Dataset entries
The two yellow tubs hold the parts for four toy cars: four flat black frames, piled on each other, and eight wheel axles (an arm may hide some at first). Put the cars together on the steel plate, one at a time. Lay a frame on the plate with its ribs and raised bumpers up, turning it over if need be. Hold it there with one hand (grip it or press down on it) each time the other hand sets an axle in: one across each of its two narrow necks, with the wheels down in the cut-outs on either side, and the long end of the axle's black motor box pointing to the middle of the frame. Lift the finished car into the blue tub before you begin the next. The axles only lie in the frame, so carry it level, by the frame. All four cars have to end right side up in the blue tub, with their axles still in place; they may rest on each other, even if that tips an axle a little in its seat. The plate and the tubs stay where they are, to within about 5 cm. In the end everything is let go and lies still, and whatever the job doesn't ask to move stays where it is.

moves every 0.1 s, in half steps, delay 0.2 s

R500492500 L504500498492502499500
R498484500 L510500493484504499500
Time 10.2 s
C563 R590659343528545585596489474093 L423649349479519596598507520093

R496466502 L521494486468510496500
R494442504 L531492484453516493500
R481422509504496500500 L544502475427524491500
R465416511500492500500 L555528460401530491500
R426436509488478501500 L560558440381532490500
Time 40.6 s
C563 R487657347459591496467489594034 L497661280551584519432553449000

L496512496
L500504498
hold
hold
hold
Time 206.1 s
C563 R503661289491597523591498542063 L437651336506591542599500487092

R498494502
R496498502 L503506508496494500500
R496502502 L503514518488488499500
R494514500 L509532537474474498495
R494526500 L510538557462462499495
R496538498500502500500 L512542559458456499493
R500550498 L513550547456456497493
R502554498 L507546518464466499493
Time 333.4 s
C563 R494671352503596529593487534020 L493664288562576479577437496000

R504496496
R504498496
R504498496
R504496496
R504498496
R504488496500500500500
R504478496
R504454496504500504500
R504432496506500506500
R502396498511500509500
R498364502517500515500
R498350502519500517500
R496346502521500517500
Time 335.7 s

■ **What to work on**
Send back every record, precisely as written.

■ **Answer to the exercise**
The two yellow tubs hold the parts for four toy cars: four flat black frames, piled on each other, and eight wheel axles (an arm may hide some at first). Put the cars together on the steel plate, one at a time. Lay a frame on the plate with its ribs and raised bumpers up, turning it over if need be. Hold it there with one hand (grip it or press down on it) each time the other hand sets an axle in: one across each of its two narrow necks, with the wheels down in the cut-outs on either side, and the long end of the axle's black motor box pointing to the middle of the frame. Lift the finished car into the blue tub before you begin the next. The axles only lie in the frame, so carry it level, by the frame. All four cars have to end right side up in the blue tub, with their axles still in place; they may rest on each other, even if that tips an axle a little in its seat. The plate and the tubs stay where they are, to within about 5 cm. In the end everything is let go and lies still, and whatever the job doesn't ask to move stays where it is.

moves every 0.1 s, in half steps, delay 0.2 s

R500492500 L504500498492502499500
R498484500 L510500493484504499500
Time 10.2 s
C563 R590659343528545585596489474093 L423649349479519596598507520093

R496466502 L521494486468510496500
R494442504 L531492484453516493500
R481422509504496500500 L544502475427524491500
R465416511500492500500 L555528460401530491500
R426436509488478501500 L560558440381532490500
Time 40.6 s
C563 R487657347459591496467489594034 L497661280551584519432553449000

L496512496
L500504498
hold
hold
hold
Time 206.1 s
C563 R503661289491597523591498542063 L437651336506591542599500487092

R498494502
R496498502 L503506508496494500500
R496502502 L503514518488488499500
R494514500 L509532537474474498495
R494526500 L510538557462462499495
R496538498500502500500 L512542559458456499493
R500550498 L513550547456456497493
R502554498 L507546518464466499493
Time 333.4 s
C563 R494671352503596529593487534020 L493664288562576479577437496000

R504496496
R504498496
R504498496
R504496496
R504498496
R504488496500500500500
R504478496
R504454496504500504500
R504432496506500506500
R502396498511500509500
R498364502517500515500
R498350502519500517500
R496346502521500517500
Time 335.7 s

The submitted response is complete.